“And you found out about this a few days ago?” Harper frowned. “Aren’t you moving a little quick? I would think you’d both want to protect yourselves before getting married.”
“You haven’t seen the way JT looks at her,” Scarlett interjected. “I don’t think that man has the patience to last any longer.”
To Violet’s intense dismay, she felt her cheeks heating again. “It’s not like that between us,” she protested. “And we signed an agreement that we’d walk away with what we came into the marriage with. Really, it’s just a business deal. A marriage in name only.”
“How long do think that’s going to last?” Scarlett’s lips wore a lusty smile. “The two of you share the same house night after night. Him just down the hall? I give you a week tops before you crack. JT...” She cocked her head and considered. “Maybe three days.”
“We’re not going to live together,” Violet explained, growing lightheaded as she remembered how hard it had been to fall asleep the previous night after kissing JT. But in the future there would be no more such kisses, passion-drenched or otherwise. They’d both agreed on that.
“You’re not?” Scarlett looked scandalized at the thought.
“Lots of married couple don’t,” Harper said. “My parents being one of them.”
And their marital separation was what had led to Ross’s numerous affairs and the two daughters he’d never acknowledged. Or maybe his affairs had led to his estrangement from his wife. Violet had never asked Harper what she thought. As close as the three girls had become in the last five years, some topics remained uncomfortable.
“Are you sure you know what you’re doing?” Harper continued. “I mean, how well do you know JT?”
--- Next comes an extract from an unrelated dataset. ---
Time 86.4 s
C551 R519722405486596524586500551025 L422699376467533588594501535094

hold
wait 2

“Not as well as she’s going to get to know him,” Scarlett put in slyly.
Violet shot her a repressive look. “I don’t know how to explain it, but he feels like family. I know until recently that Tiberius refused to have anything to do with him, but he talked so much about his sister and what life was like for JT as a kid, I feel as if I know him.” She regarded each of her sisters, trying to gauge if she was making sense.
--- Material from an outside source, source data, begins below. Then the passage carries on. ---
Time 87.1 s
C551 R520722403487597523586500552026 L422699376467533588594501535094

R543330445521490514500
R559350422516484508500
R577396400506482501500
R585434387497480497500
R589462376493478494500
“I get how sometimes you can feel as if you know a person even though you’ve never met,” Harper said, a note of tension in her voice. “But often the reality is very different and you have to be careful.”
Was Harper referring to JT or her own problems with celebrity chef Ashton Croft, whose latest restaurant was supposed to have opened in Harper’s Fontaine Ciel hotel two weeks earlier? The charismatic executive chef-turned-television sensation was unconventional and passionate about food and adventure. Since starting negotiations with Harper for the restaurant, he’d been a thorn in her side with one outrageous demand after another.
Violet suspected her sister had been a Chef Ashton fan long before the restaurant deal. Harper’s DVR was filled with Croft’s television series, The Culinary Wanderer, in which he traveled around the world in search of the perfect meal. Why such an adventurous wanderer appealed to someone as methodical and strategic as Harper, Violet would never understand.
“I’ll admit that what I know of JT is already proving incomplete.” Violet considered what she’d learned over breakfast. He’d opened up to give her a glimpse into his past. A happy moment in what she suspected was a turbulent childhood. “But I don’t think he has any intention of cheating me.” And any heartbreak that happened would be because she’d let it.
Harper shook her head. “I just hope you know what you’re doing.”
“So do I,” Violet muttered. “So do I.”
* * *
JT should have known that letting Violet’s optimism rub off on him was reckless, but he’d been seduced by her earnest smiles and luminous brown eyes. Now, with a tumbler of excellent scotch on his knee, he allowed his gaze to drift around his cousin’s mahogany-paneled study and tried not to let his disappointment show.
“Sorry, JT.” Brent looked as if the weight of the world rested on his shoulders. “My dad sold the shares to Preston five months ago. You’re welcome to the hundred I received on my eighteenth birthday.”
“Thanks for the offer, but I’d rather you remain a stockholder and help me convince the rest of the family that my dad’s management isn’t doing the company any favors.” No wonder Tiberius hadn’t created a file on Brent’s father. What was the point when the shares were already lost? “Any idea why your father sold the shares to my dad? It’s not as if the two of them got along.”